Клавдий Филиппович не захотел оставаться в долгу перед облагодетельствовавшим его боцманом и немедленно начал рисовать его портрет сначала карандашом, а потом уж маслом. Но ни тот, ни другой портрет, видимо, не удовлетворял художника, и он так их и не закончил.
Я так думаю, что его просто не увлекла сама натура. С точки зрения художественной, живописной наш боцман Виктор Жабров, должно быть, и впрямь не представлял особенного интереса. Никакого «морского колорита» в нем решительно не было, парень как парень, невысокого роста, лицо, как теперь любят писать, открытое, простое, то есть вроде как бы своего лица вовсе нет, глаза тоже ничем не примечательные, не синие, не серые со стальным отливом, а вовсе карие. Словом, «натура», можно сказать, нехарактерная и совсем неколоритная.
А Клавдию Филипповичу, насколько я понял, нужно было для задуманной картины совсем другое.
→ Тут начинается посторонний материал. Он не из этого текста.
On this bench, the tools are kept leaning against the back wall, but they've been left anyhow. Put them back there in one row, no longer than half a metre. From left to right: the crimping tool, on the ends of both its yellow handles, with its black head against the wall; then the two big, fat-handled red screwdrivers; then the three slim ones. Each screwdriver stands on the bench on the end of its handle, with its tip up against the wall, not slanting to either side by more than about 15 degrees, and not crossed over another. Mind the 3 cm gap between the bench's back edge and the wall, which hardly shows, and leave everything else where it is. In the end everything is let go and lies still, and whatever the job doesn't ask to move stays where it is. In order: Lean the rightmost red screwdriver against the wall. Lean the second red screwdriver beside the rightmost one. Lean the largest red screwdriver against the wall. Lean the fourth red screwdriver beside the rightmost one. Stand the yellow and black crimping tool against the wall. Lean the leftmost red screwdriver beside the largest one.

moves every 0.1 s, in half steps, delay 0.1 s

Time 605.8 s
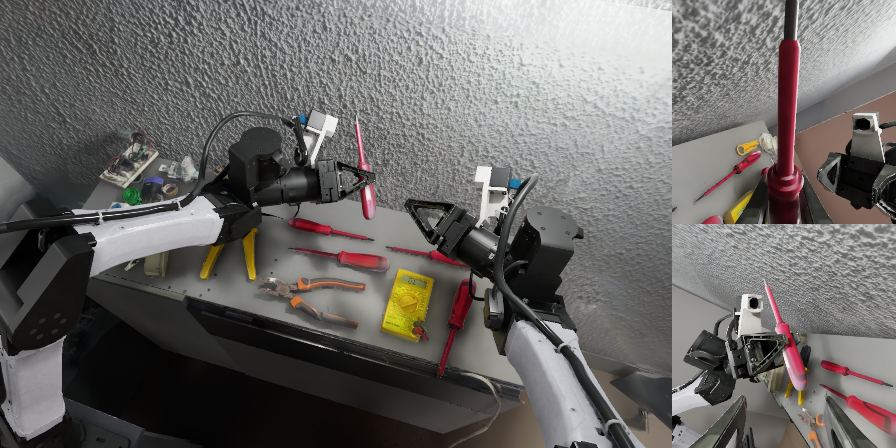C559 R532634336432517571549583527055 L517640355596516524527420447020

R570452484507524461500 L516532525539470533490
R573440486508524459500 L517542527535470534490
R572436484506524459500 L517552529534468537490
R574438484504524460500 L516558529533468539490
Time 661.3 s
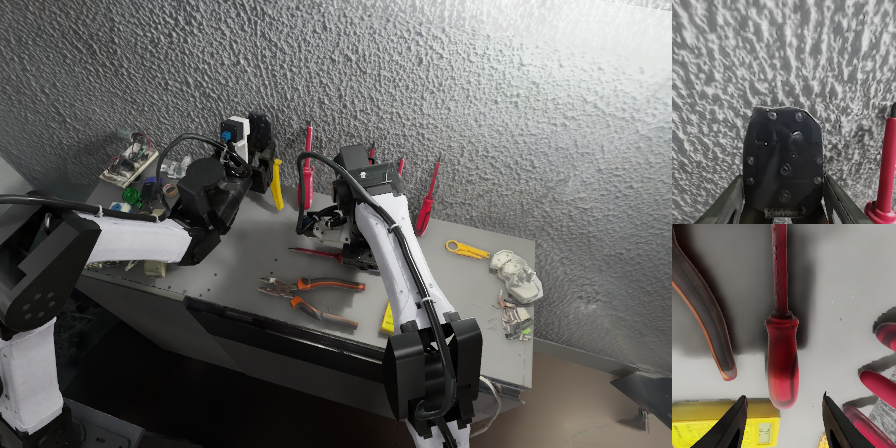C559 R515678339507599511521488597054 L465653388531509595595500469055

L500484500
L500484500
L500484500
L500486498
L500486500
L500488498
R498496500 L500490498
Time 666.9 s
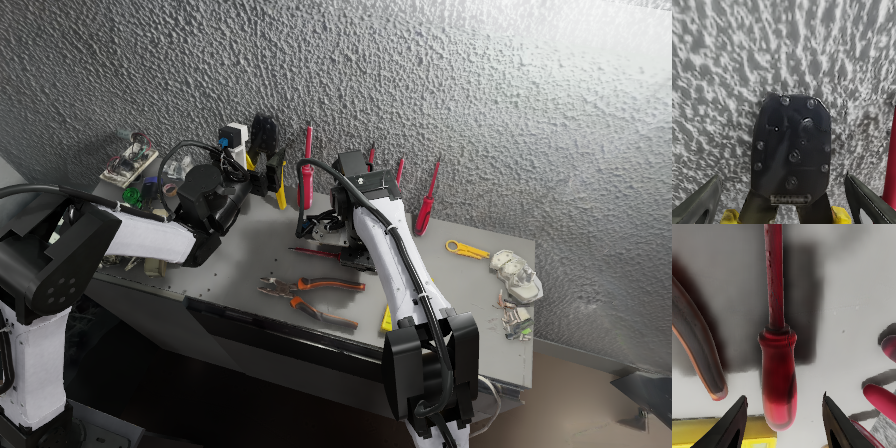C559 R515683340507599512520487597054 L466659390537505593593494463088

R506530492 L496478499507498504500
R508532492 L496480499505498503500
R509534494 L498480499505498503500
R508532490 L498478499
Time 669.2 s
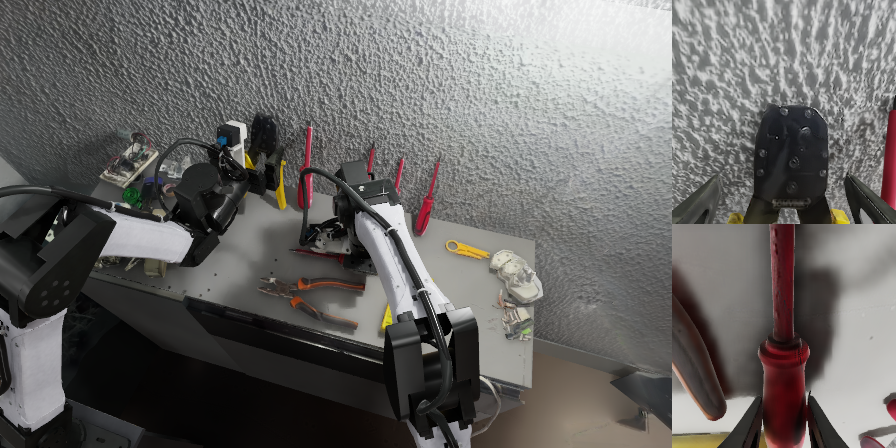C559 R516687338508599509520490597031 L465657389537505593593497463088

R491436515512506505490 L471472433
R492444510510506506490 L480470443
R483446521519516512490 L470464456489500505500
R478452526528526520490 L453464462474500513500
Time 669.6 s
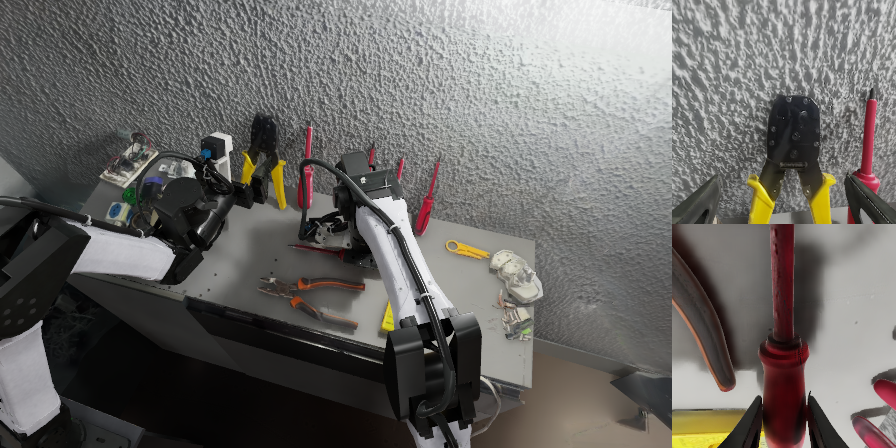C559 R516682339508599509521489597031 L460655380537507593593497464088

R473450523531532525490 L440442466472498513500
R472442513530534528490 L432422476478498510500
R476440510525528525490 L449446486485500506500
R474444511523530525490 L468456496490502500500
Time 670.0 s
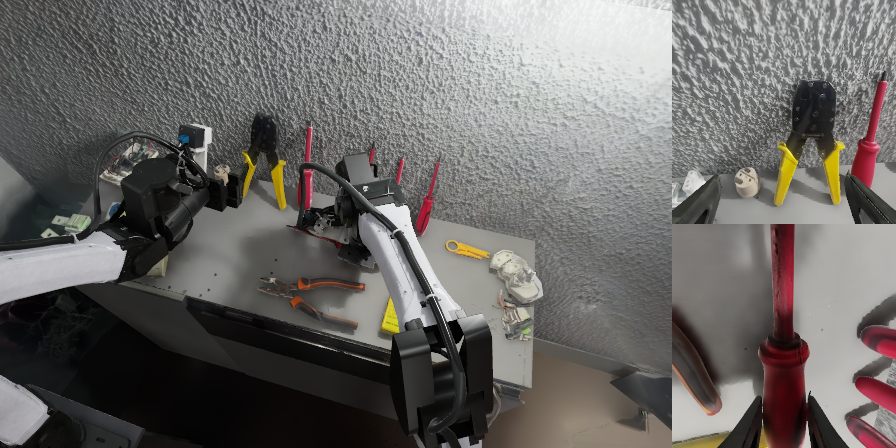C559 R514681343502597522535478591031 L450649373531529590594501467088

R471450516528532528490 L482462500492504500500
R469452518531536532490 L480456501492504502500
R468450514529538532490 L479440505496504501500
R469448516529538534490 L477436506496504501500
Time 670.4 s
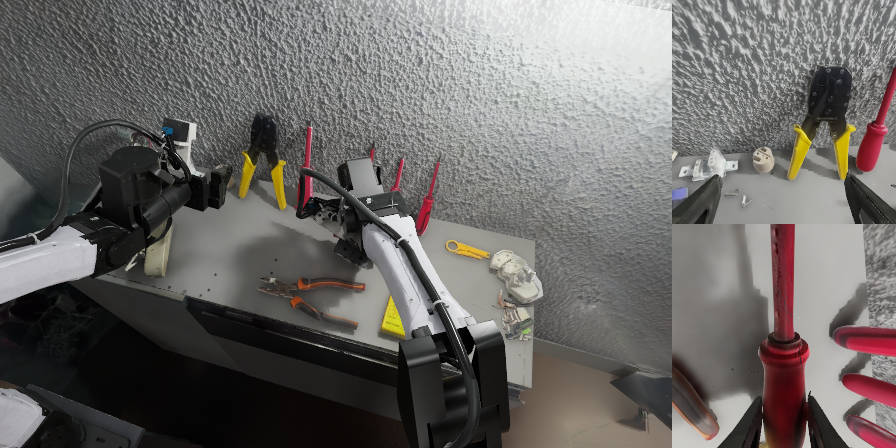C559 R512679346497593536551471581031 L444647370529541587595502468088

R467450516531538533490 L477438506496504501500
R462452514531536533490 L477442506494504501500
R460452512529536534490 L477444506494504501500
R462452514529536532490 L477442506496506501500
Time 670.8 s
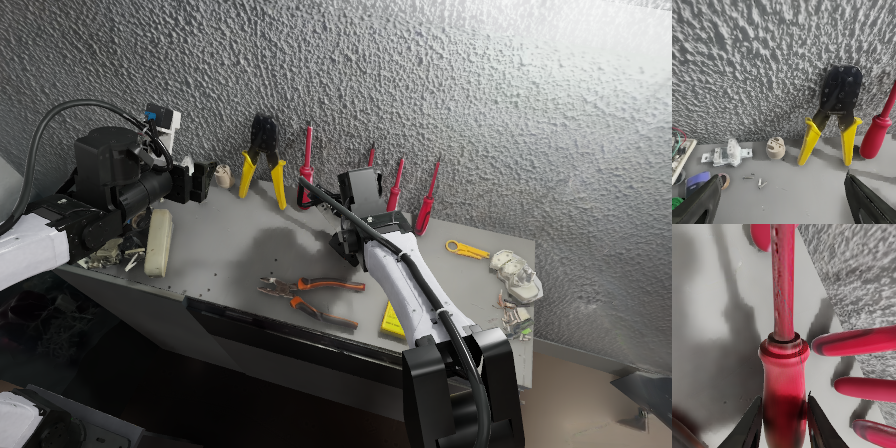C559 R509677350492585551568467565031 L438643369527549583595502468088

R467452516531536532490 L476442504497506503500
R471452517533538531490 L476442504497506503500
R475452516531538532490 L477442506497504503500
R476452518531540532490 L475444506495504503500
Он был трудяга, этот славный Клавдий Филиппович. Он неутомимо зарисовывал все, что видел, что затрагивало его художественное воображение. Примостившись на крыле рубки, он терпеливо дожидался, когда возле борта вдруг вынырнет из темной глубины моря туго фосфоресцирующий мешок трала.
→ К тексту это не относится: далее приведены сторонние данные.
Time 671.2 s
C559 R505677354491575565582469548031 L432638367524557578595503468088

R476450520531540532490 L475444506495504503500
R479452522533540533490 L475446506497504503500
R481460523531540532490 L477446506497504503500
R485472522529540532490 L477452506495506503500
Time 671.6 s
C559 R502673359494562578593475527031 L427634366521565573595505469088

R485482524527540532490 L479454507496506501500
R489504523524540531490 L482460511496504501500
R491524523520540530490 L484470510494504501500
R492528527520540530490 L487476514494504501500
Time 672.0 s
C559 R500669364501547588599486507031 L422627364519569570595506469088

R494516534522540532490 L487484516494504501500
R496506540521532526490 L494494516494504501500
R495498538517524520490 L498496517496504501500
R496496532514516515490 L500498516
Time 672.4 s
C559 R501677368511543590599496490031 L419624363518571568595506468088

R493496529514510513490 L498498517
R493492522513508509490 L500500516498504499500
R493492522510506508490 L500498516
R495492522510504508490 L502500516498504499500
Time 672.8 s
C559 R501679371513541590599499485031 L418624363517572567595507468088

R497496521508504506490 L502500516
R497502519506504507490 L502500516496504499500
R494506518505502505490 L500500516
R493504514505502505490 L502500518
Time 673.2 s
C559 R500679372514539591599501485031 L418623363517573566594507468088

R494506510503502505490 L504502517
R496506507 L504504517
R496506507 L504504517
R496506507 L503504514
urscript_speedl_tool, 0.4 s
И тут начинается самое интересное, увлекательное и каждый раз по-новому переживаемое. Вскоре взятый на строп тяжелый этот мешок уже взлетает над палубой, еще мгновение, и живой серебристый поток с шумом и плеском хлещет на палубу и растекается вдоль борта.
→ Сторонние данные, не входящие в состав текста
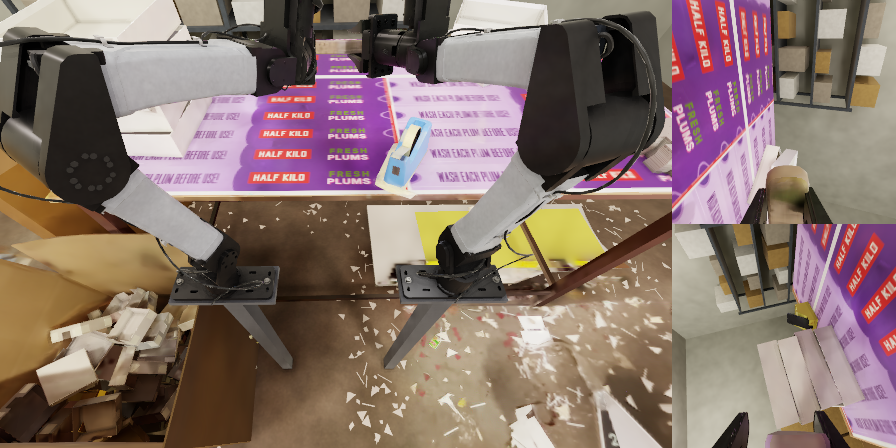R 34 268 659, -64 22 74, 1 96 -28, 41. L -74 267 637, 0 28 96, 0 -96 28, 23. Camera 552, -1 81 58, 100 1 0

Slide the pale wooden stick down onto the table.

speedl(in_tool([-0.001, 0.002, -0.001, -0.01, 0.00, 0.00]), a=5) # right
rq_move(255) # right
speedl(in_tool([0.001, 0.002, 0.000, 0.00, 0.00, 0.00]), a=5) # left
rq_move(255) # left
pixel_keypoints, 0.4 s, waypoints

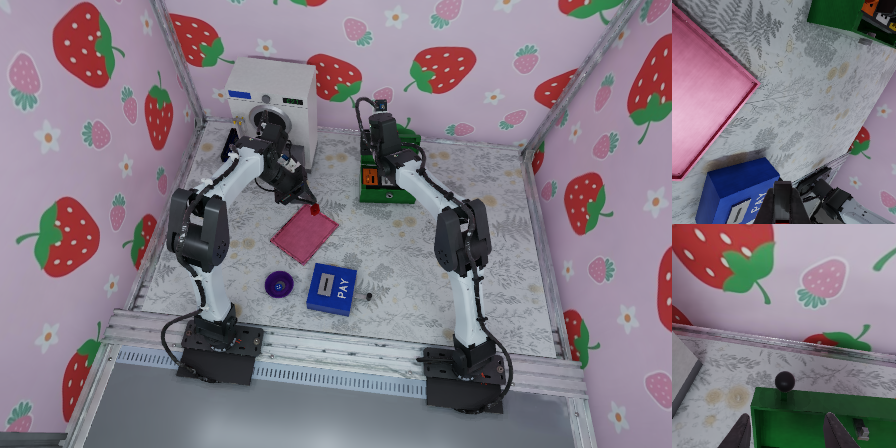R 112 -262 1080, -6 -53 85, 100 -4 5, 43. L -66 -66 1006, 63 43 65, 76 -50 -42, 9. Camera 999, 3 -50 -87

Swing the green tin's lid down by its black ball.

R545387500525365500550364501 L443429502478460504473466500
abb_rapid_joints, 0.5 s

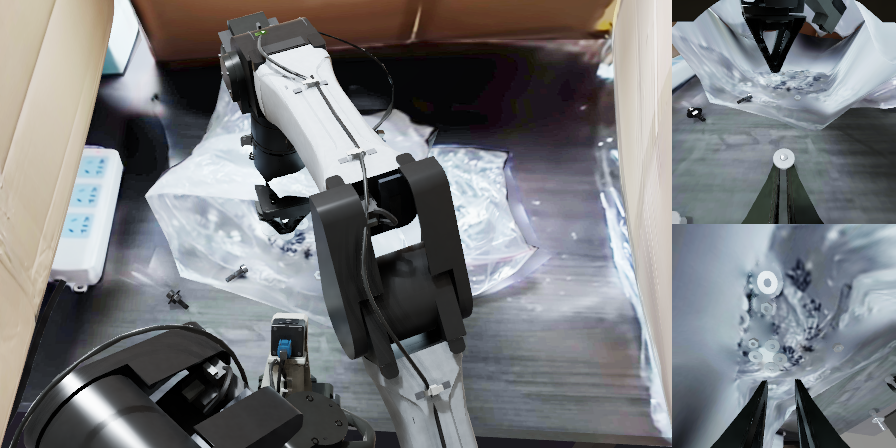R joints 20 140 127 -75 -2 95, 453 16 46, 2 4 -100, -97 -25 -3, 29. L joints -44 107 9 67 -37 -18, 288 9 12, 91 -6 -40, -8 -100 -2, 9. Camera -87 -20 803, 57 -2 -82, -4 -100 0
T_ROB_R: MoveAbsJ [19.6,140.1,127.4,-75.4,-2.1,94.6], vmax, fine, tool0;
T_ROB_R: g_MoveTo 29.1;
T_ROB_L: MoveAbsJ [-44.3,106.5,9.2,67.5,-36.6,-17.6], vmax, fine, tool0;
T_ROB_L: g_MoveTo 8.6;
— Вот она, живая, трепетная плоть моря! — шумно восхищался художник и торопливо хватался то за карандаш, то за кисть. И тогда в его походном альбоме, в который раз, вновь появлялось причудливое отражение этой «живой плоти моря». Круглая головастая треска с зеленоватым отливом на спинке и младшая сестра пикша с черной опояской по бокам, пятнистая зубатка с ощеренной пастью, ярко-оранжевый окунь, белобрюхая плоская, как блин, камбала…
Но чаще и охотнее всего, я заметил, он рисовал не этих живописных рыб и даже не море и голубую с пенистой прозеленью волну, не наше милое в своем убранстве небо, о которых он так ярко и сочно рассказывал, а неприметные на первый взгляд картинки нашего промыслового быта.
Вот два засольщика бредут по колено в живом потоке еще трепещущей рыбы. А вот рослый, здоровый матрос в сбившейся на затылок зюйдвестке подцепил на пику огромную, чуть ли не с его рост, треску и кидает ее на рыбодел, за которым ловко и быстро полосуют ножами белую «морскую плоть» шкерщики. Но сразу бросалось в глаза: почти в каждом рисунке, наброске одно и то же лицо. За рыбоделом, у лебедки, за рулем в штурманской рубке — всюду и везде он. Федька Шалагин.